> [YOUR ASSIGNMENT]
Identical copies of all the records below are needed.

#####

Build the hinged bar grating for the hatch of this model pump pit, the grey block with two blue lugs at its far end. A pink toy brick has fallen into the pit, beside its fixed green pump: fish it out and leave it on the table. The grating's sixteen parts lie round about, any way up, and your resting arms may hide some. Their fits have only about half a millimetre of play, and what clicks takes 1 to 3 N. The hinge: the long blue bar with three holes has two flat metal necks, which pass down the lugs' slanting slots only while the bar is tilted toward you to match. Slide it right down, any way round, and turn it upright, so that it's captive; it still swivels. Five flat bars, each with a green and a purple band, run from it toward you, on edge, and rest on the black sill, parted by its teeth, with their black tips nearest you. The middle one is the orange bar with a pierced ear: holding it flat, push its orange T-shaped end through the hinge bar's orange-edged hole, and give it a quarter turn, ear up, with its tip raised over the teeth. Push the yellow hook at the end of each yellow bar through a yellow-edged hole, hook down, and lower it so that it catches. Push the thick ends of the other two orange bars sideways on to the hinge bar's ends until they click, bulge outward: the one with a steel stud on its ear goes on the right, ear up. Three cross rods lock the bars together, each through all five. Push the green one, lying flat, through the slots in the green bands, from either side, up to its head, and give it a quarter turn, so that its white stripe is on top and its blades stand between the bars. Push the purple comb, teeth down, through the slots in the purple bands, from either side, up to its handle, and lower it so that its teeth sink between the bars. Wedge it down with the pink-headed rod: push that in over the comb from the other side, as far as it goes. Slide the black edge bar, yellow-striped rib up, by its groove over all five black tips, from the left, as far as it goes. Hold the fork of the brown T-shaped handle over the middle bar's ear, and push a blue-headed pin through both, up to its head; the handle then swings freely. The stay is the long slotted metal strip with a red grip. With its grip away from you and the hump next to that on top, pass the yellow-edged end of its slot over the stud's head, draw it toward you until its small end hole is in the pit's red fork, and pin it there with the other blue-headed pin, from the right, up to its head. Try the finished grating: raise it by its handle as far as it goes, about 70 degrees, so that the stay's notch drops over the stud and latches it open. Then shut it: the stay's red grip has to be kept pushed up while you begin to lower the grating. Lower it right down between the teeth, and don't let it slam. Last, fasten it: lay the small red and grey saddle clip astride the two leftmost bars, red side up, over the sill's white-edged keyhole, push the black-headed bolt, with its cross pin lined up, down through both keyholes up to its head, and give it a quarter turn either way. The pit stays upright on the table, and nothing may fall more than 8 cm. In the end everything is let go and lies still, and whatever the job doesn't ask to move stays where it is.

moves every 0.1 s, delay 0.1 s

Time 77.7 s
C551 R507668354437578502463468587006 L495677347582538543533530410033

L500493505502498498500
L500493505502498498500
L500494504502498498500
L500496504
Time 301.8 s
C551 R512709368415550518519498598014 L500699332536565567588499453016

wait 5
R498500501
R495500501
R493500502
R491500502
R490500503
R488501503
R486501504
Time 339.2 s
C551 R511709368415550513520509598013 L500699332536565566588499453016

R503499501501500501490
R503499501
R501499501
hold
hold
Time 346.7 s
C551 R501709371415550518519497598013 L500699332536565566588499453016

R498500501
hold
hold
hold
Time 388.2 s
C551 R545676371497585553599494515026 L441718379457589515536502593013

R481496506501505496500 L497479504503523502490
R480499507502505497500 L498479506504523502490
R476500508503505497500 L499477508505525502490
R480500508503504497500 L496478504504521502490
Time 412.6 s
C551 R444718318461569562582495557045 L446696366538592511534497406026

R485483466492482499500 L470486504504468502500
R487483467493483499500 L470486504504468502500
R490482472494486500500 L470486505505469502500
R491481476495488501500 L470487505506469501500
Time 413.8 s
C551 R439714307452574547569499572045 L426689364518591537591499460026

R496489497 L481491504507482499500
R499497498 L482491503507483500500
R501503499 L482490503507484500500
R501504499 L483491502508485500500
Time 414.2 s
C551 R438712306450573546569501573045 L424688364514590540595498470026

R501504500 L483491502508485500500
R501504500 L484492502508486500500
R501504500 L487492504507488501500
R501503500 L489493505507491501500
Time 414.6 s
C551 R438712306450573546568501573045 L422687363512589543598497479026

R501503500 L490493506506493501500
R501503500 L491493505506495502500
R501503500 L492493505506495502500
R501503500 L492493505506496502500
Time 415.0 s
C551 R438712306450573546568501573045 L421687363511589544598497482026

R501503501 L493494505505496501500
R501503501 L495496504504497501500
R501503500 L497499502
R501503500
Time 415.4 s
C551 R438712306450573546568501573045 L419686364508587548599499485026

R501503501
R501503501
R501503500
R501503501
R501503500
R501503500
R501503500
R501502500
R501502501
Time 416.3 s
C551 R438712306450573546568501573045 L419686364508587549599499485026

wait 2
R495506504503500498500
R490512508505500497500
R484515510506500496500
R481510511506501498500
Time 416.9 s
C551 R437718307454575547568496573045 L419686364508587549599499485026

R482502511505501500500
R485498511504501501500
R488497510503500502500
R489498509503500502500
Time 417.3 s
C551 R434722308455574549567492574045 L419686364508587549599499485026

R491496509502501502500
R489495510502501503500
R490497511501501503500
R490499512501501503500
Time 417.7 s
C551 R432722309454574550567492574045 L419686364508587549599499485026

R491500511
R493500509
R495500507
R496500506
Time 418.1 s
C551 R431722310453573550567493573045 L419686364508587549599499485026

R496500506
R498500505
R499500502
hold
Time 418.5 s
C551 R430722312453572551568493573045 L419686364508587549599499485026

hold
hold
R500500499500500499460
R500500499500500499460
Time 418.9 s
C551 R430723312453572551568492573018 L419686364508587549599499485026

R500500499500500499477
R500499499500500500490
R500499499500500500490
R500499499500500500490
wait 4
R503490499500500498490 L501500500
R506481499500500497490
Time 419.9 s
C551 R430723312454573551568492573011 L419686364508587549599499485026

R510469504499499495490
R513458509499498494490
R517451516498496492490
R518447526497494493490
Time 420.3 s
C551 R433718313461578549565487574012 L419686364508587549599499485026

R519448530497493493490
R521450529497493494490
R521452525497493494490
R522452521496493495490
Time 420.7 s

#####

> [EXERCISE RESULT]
Build the hinged bar grating for the hatch of this model pump pit, the grey block with two blue lugs at its far end. A pink toy brick has fallen into the pit, beside its fixed green pump: fish it out and leave it on the table. The grating's sixteen parts lie round about, any way up, and your resting arms may hide some. Their fits have only about half a millimetre of play, and what clicks takes 1 to 3 N. The hinge: the long blue bar with three holes has two flat metal necks, which pass down the lugs' slanting slots only while the bar is tilted toward you to match. Slide it right down, any way round, and turn it upright, so that it's captive; it still swivels. Five flat bars, each with a green and a purple band, run from it toward you, on edge, and rest on the black sill, parted by its teeth, with their black tips nearest you. The middle one is the orange bar with a pierced ear: holding it flat, push its orange T-shaped end through the hinge bar's orange-edged hole, and give it a quarter turn, ear up, with its tip raised over the teeth. Push the yellow hook at the end of each yellow bar through a yellow-edged hole, hook down, and lower it so that it catches. Push the thick ends of the other two orange bars sideways on to the hinge bar's ends until they click, bulge outward: the one with a steel stud on its ear goes on the right, ear up. Three cross rods lock the bars together, each through all five. Push the green one, lying flat, through the slots in the green bands, from either side, up to its head, and give it a quarter turn, so that its white stripe is on top and its blades stand between the bars. Push the purple comb, teeth down, through the slots in the purple bands, from either side, up to its handle, and lower it so that its teeth sink between the bars. Wedge it down with the pink-headed rod: push that in over the comb from the other side, as far as it goes. Slide the black edge bar, yellow-striped rib up, by its groove over all five black tips, from the left, as far as it goes. Hold the fork of the brown T-shaped handle over the middle bar's ear, and push a blue-headed pin through both, up to its head; the handle then swings freely. The stay is the long slotted metal strip with a red grip. With its grip away from you and the hump next to that on top, pass the yellow-edged end of its slot over the stud's head, draw it toward you until its small end hole is in the pit's red fork, and pin it there with the other blue-headed pin, from the right, up to its head. Try the finished grating: raise it by its handle as far as it goes, about 70 degrees, so that the stay's notch drops over the stud and latches it open. Then shut it: the stay's red grip has to be kept pushed up while you begin to lower the grating. Lower it right down between the teeth, and don't let it slam. Last, fasten it: lay the small red and grey saddle clip astride the two leftmost bars, red side up, over the sill's white-edged keyhole, push the black-headed bolt, with its cross pin lined up, down through both keyholes up to its head, and give it a quarter turn either way. The pit stays upright on the table, and nothing may fall more than 8 cm. In the end everything is let go and lies still, and whatever the job doesn't ask to move stays where it is.

moves every 0.1 s, delay 0.1 s

Time 77.7 s
C551 R507668354437578502463468587006 L495677347582538543533530410033

L500493505502498498500
L500493505502498498500
L500494504502498498500
L500496504
Time 301.8 s
C551 R512709368415550518519498598014 L500699332536565567588499453016

wait 5
R498500501
R495500501
R493500502
R491500502
R490500503
R488501503
R486501504
Time 339.2 s
C551 R511709368415550513520509598013 L500699332536565566588499453016

R503499501501500501490
R503499501
R501499501
hold
hold
Time 346.7 s
C551 R501709371415550518519497598013 L500699332536565566588499453016

R498500501
hold
hold
hold
Time 388.2 s
C551 R545676371497585553599494515026 L441718379457589515536502593013

R481496506501505496500 L497479504503523502490
R480499507502505497500 L498479506504523502490
R476500508503505497500 L499477508505525502490
R480500508503504497500 L496478504504521502490
Time 412.6 s
C551 R444718318461569562582495557045 L446696366538592511534497406026

R485483466492482499500 L470486504504468502500
R487483467493483499500 L470486504504468502500
R490482472494486500500 L470486505505469502500
R491481476495488501500 L470487505506469501500
Time 413.8 s
C551 R439714307452574547569499572045 L426689364518591537591499460026

R496489497 L481491504507482499500
R499497498 L482491503507483500500
R501503499 L482490503507484500500
R501504499 L483491502508485500500
Time 414.2 s
C551 R438712306450573546569501573045 L424688364514590540595498470026

R501504500 L483491502508485500500
R501504500 L484492502508486500500
R501504500 L487492504507488501500
R501503500 L489493505507491501500
Time 414.6 s
C551 R438712306450573546568501573045 L422687363512589543598497479026

R501503500 L490493506506493501500
R501503500 L491493505506495502500
R501503500 L492493505506495502500
R501503500 L492493505506496502500
Time 415.0 s
C551 R438712306450573546568501573045 L421687363511589544598497482026

R501503501 L493494505505496501500
R501503501 L495496504504497501500
R501503500 L497499502
R501503500
Time 415.4 s
C551 R438712306450573546568501573045 L419686364508587548599499485026

R501503501
R501503501
R501503500
R501503501
R501503500
R501503500
R501503500
R501502500
R501502501
Time 416.3 s
C551 R438712306450573546568501573045 L419686364508587549599499485026

wait 2
R495506504503500498500
R490512508505500497500
R484515510506500496500
R481510511506501498500
Time 416.9 s
C551 R437718307454575547568496573045 L419686364508587549599499485026

R482502511505501500500
R485498511504501501500
R488497510503500502500
R489498509503500502500
Time 417.3 s
C551 R434722308455574549567492574045 L419686364508587549599499485026

R491496509502501502500
R489495510502501503500
R490497511501501503500
R490499512501501503500
Time 417.7 s
C551 R432722309454574550567492574045 L419686364508587549599499485026

R491500511
R493500509
R495500507
R496500506
Time 418.1 s
C551 R431722310453573550567493573045 L419686364508587549599499485026

R496500506
R498500505
R499500502
hold
Time 418.5 s
C551 R430722312453572551568493573045 L419686364508587549599499485026

hold
hold
R500500499500500499460
R500500499500500499460
Time 418.9 s
C551 R430723312453572551568492573018 L419686364508587549599499485026

R500500499500500499477
R500499499500500500490
R500499499500500500490
R500499499500500500490
wait 4
R503490499500500498490 L501500500
R506481499500500497490
Time 419.9 s
C551 R430723312454573551568492573011 L419686364508587549599499485026

R510469504499499495490
R513458509499498494490
R517451516498496492490
R518447526497494493490
Time 420.3 s
C551 R433718313461578549565487574012 L419686364508587549599499485026

R519448530497493493490
R521450529497493494490
R521452525497493494490
R522452521496493495490
Time 420.7 s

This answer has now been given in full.